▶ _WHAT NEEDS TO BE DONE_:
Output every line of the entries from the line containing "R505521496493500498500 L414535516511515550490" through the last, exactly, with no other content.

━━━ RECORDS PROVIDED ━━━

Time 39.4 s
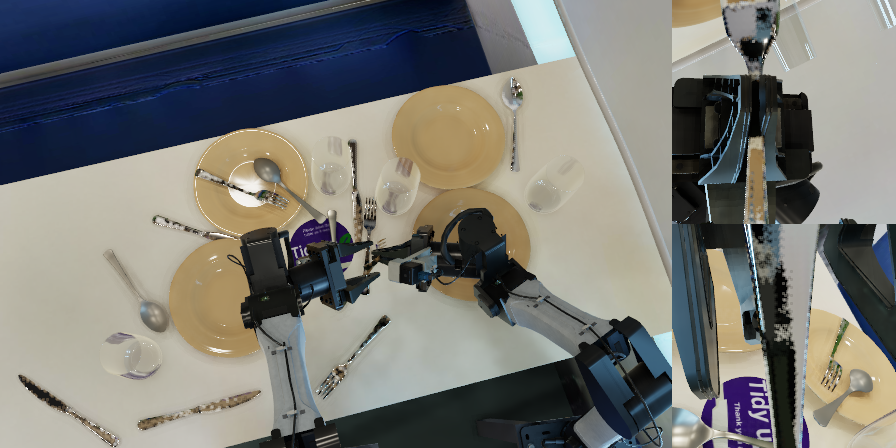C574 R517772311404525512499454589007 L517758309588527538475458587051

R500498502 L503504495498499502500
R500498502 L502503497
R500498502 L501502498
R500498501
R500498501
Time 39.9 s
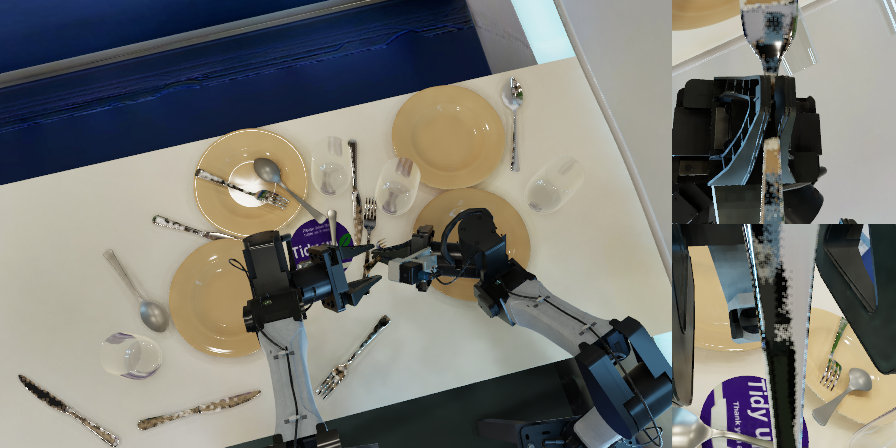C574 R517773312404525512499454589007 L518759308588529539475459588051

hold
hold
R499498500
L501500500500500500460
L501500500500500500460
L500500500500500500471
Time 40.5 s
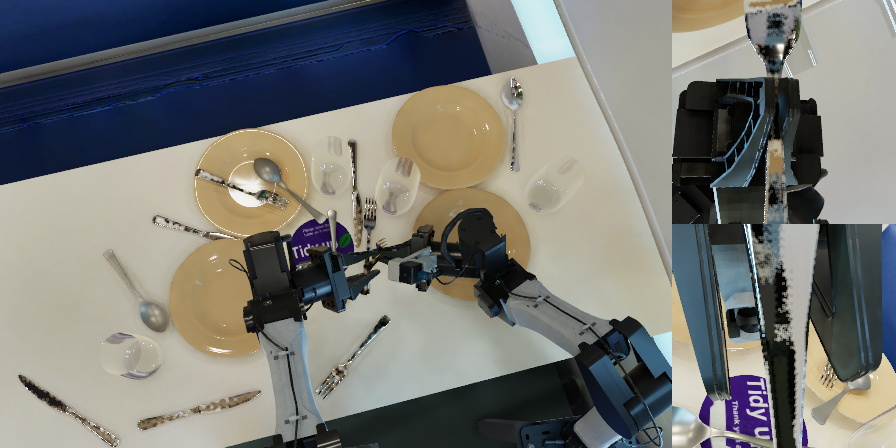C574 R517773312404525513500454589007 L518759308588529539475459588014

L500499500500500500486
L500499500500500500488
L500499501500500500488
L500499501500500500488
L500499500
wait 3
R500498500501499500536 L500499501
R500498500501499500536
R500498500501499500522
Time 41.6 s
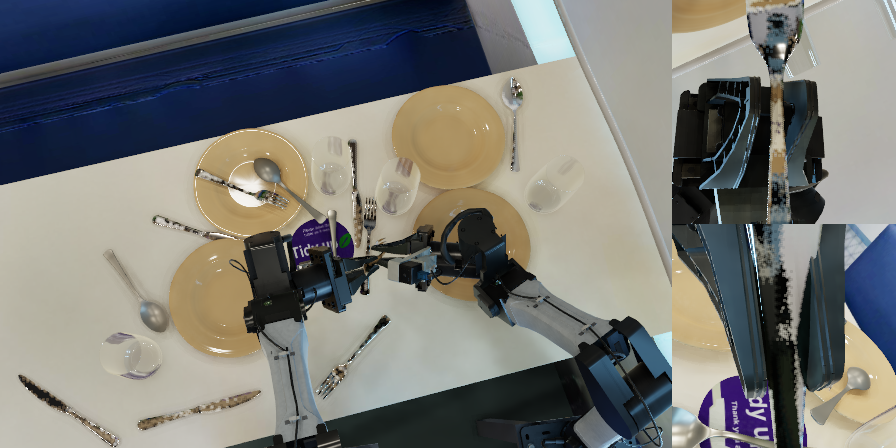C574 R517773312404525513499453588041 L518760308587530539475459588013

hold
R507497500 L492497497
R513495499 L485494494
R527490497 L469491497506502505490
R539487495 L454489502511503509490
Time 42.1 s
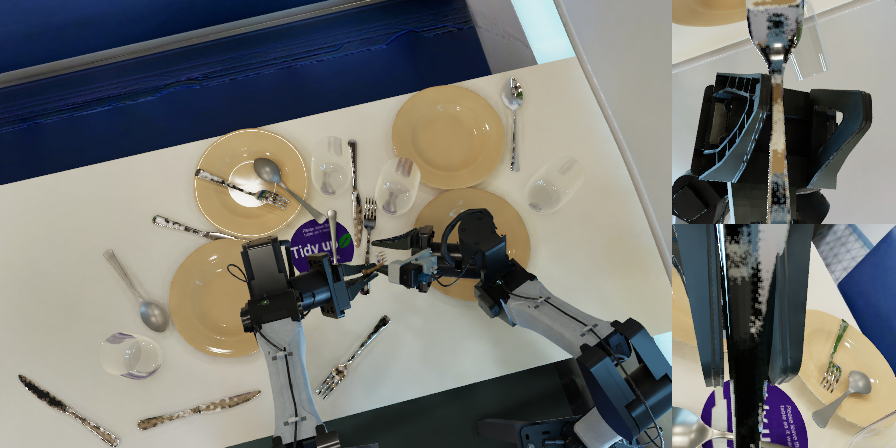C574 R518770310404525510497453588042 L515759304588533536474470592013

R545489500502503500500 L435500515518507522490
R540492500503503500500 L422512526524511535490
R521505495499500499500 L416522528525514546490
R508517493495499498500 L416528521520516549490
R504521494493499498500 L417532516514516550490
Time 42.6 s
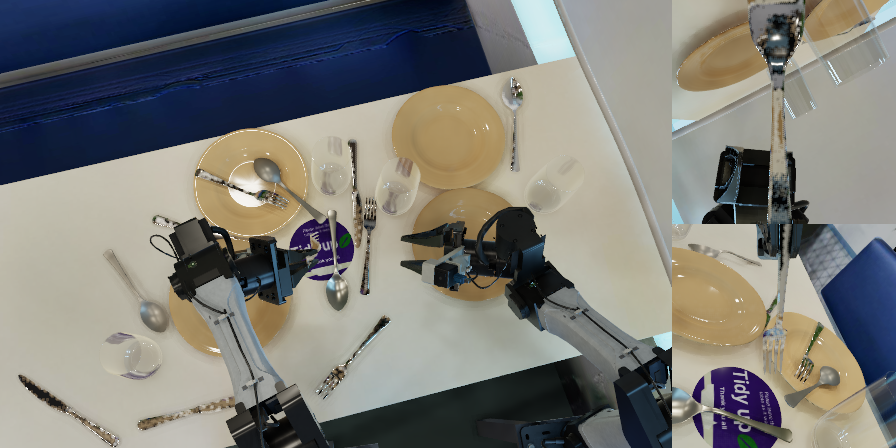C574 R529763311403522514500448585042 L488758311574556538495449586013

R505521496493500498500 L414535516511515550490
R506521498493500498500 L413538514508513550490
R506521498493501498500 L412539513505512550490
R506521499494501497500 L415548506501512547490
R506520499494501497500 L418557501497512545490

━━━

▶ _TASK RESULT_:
R505521496493500498500 L414535516511515550490
R506521498493500498500 L413538514508513550490
R506521498493501498500 L412539513505512550490
R506521499494501497500 L415548506501512547490
R506520499494501497500 L418557501497512545490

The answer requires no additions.